At this point, we’ve accepted gun violence as a part of life. We certainly don’t want it to be something we regularly hear about on the news, but the way we see it, there is nothing we can do. While this idea is beginning to change, especially in the African American community, one of the communities most affected by violence, this change is facing an uphill battle. Ignorance is indeed bliss, and that comfort is not something many people want to leave behind. We, as people with privilege, do not want to acknowledge this privilege, because than it means that we acknowledge that change needs to happen, and that is something we don’t want to do. The system as it is works incredibly well for us, but only because the system is rigged that way. We have an advantage solely because others do not.

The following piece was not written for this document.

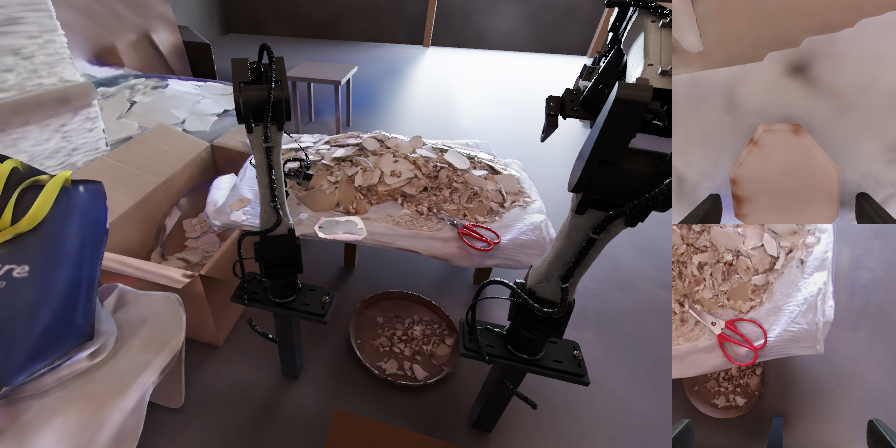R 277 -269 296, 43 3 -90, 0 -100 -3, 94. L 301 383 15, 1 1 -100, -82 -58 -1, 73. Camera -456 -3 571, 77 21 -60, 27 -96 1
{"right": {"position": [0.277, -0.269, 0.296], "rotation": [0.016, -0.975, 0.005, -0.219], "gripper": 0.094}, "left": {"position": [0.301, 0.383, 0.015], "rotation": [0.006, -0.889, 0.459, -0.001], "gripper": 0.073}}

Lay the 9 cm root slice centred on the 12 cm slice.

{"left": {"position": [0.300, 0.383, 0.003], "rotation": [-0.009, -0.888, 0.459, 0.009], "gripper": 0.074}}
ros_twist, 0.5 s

And we, people with privilege, go out of our way to excuse that privilege. We try to talk our way out of the privilege we hold. And we do the same with regards to gun violence. As essayist Susan Sontag has said, “Words alter, words add, words subtract.” Words can be used to change a horrible situation that needs attention to an issue for other people to deal with. One of the only ways to combat this is to use photographic evidence. We might try to trivialize photos and videos, but seeing a horrible truth is different than hearing about it. In the same essay as above, Sontag also said, “The horror of what is shown in the photographs cannot be separated from the horror that the photographs were taken.” Although Sontag was talking about the images from Abu Ghraib in Iraq, her argument could easily be about police brutality and gun violence. Both situations were and are perpetrated by people we are supposed to trust. People who are supposed to protect us. And both situations are and were enacted on people they felt superior to. This is the definition of privilege.

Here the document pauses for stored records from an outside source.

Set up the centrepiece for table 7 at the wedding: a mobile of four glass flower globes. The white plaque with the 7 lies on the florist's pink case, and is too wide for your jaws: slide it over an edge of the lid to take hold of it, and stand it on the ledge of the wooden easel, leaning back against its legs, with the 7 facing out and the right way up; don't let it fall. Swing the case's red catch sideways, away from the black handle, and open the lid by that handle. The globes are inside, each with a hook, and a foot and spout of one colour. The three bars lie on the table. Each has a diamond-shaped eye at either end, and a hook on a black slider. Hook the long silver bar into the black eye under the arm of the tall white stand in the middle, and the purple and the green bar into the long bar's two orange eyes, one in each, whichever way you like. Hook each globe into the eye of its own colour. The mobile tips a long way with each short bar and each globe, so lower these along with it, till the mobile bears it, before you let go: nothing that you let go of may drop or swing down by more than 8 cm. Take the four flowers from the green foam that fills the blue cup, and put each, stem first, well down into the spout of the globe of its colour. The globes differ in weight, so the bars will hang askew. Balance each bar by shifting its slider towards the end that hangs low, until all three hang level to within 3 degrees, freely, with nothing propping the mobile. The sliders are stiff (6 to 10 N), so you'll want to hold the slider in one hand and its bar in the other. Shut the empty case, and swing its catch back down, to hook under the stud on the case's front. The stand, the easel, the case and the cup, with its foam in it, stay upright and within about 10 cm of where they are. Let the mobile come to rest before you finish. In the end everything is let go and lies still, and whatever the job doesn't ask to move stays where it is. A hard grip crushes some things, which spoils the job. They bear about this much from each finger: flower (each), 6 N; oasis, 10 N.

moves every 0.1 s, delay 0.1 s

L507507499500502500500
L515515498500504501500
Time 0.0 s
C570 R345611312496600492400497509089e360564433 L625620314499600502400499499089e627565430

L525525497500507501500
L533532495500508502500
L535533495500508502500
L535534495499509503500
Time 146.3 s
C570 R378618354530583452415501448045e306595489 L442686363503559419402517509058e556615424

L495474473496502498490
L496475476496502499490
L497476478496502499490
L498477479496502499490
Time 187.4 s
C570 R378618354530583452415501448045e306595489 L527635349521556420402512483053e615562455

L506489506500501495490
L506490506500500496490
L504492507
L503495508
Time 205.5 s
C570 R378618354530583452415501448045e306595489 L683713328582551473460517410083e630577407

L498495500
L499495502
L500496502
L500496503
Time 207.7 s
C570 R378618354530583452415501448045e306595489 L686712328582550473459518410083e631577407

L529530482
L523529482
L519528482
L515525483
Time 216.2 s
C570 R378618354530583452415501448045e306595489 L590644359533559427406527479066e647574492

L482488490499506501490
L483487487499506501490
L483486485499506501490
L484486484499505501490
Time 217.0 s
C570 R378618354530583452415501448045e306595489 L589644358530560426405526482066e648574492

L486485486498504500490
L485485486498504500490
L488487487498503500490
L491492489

In the end, this resignation surrounding gun violence stems from our ignorance and the ignorance of the people in charge, and that ignorance comes from the arrogance and unwillingness to admit to flaws that privilege provides. Privilege, especially white privilege, allows for people who have it to run away from the problems they created. It’s a proverbial ‘get out of jail free’ card. And it is only given to certain people for arbitrary things like gender and race. We need to learn to let go of privilege. It is a weapon no one should be able to use. Maybe we can’t get rid of it, but acknowledging it and the issues that it creates is the first step to taking away its power.

Works Cited

"'Black Lives Matter' Confounds White People | DiversityInc." DiversityInc. 25 Sept. 2015. Web. 21 Mar. 2016.

<http://www.diversityinc.com/news/black-lives-matter-confounds-white-people/>

"Caught on Camera: Police Abuse in the U.S." WITNESS Media Lab. 08 Sept. 2015. Web. 21 Mar. 2016.

<https://lab.witness.org/caught-on-camera-police-abuse-in-the-u-s/>

Sontag, Susan. "Regarding The Torture Of Others." The New York Times. The New York Times, 22 May 2004. Web. 21 Mar. 2016.